| |
Talking
about the technical textile industry, Mr. Shishir
Jaipuria, Managing Director, Ginni Filaments Ltd.
and Chairman of the session said that a lot of
breakthrough innovations in the field of IT, biotech,
pharmaceuticals etc have been seen lately. These,
he said, have now spread to sectors like engineering,
chemicals and textiles. Whereas traditional textiles
were confined to apparel and clothing, technical
textiles encompassed every field of human activity
and goods.
Technical
textiles are cost effective, durable, strong,
versatile, user friendly, eco friendly and convenient.
The global consumption of technical textiles is
likely to grow to 127 billion dollars by the year
2010 with an average growth rate of 4.8%. Whereas
the major producers of technical textiles were
USA, Europe and Japan, the coming years could
see China and India picking up. The global consumption
of fibres for technical textiles was 14 million
tons in 1995, which was projected to reach 24
million tons by the year 2010.
Mr.
Hendrik van Delden, Managing Director, Gherzi
van Delden GmbH, said that his company has a large
business in India and was also doing management
consulting in the developed markets in Europe
as well as in Asia.
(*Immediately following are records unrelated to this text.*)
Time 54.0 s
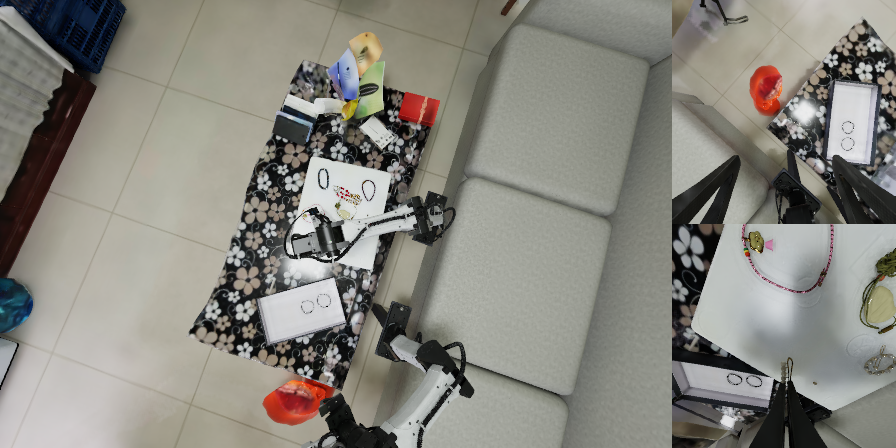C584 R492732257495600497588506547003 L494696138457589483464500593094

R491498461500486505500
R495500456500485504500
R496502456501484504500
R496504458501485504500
The company had done a lot
of work in the technical textiles sector like
automotive, non-wovens and technical wovens, functional
apparel etc. According the Gherzi, the next ten
years would be marked by the growth of technical
textiles and Asia, including India would participate
in this growth.
Talking
about products and technologies, Mr. Delden said
that non-wovens show the highest growth rate.
It was not possible to produce a fabric type structure
cheaply in wovens or in knits as was possible
in non-wovens. In the world, non-wovens represented
24% of the technical textile production while
in India it constitutes only 12%. This showed
a possibility for growth. In India, the major
bottleneck was the availability of fibres at a
competitive cost. Some key raw materials, notably
in synthetics are imported. According to him,
what Reiter was producing in Europe, it was possible
to produce competitively in India. Also, there
were products and applications that could be served
with raw materials that were available in India.
Mr. Didier Vulliet, Managing Director of Rieter
Perfojet spoke on non-wovens and introduced Rieter
products, and reviewed major processes which cover
the non-woven business. The share of non-woven
in the automotive sector was small in terms of
production but large in terms of annual growth.